The Impressionist and Modern Auction week has begun in London, as Sotheby’s closes its doors on a strong set of evening sales. It was the first sale since the auction house announced its increase in rates for 2015, but buyers seemed undeterred by the price increases, bring the final sales tally for the 54 lot sale to an impressive £170,274,000.
Kazimir Malevich, Self-Portrait (1908-10), via Sothebys
The pace was slow but efficient, with few works falling through the cracks until the very end of the sale. Instead, auctioneer Henry Wyndham presided over an auction defined by steady, albeit occasionally scattered bidding. A number of works often seemed to peak out just below estimate, only to push on for several more minutes with sporadic bids that often saw the work selling well beyond its initial price.

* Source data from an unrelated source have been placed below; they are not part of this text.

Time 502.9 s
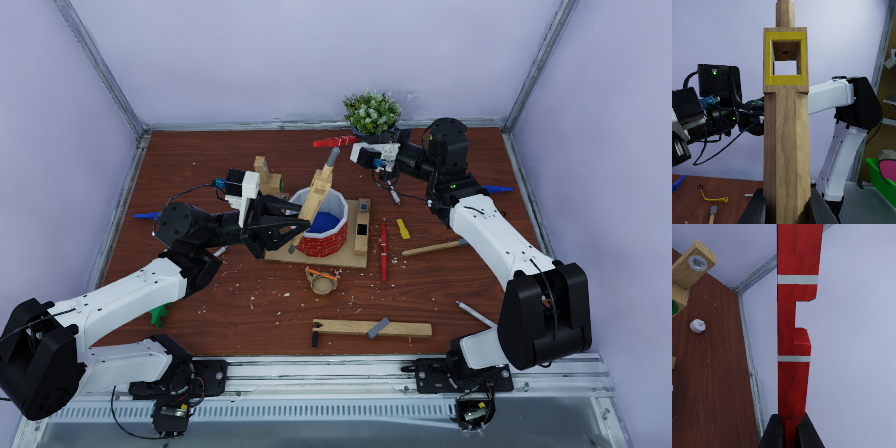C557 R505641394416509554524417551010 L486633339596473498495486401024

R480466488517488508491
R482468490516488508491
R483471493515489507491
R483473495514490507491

The sale kicked off with a vibrant Pablo Picasso sculpture, La Chouette, which leapt well past its initial estimate of £350,000 — £450,000, doubling its estimate and selling for the final price of £1,265,000, purchased by Alex Platon of Marlborough Fine Art. It was followed shortly after by a Claude Monet still life, which saw sporadic but strong bidding, pushing the final price above estimate for £2,277,000. The first highly priced lot of the evening, Henri Matisse’s Odalisque Au Fauteuil Noir saw initially slow bidding, before gradually climbing up to sell for the final price of £15,829,000. It was followed close behind by another Monet, a landscape that topped out just above its high estimate and sold for £8,773,000.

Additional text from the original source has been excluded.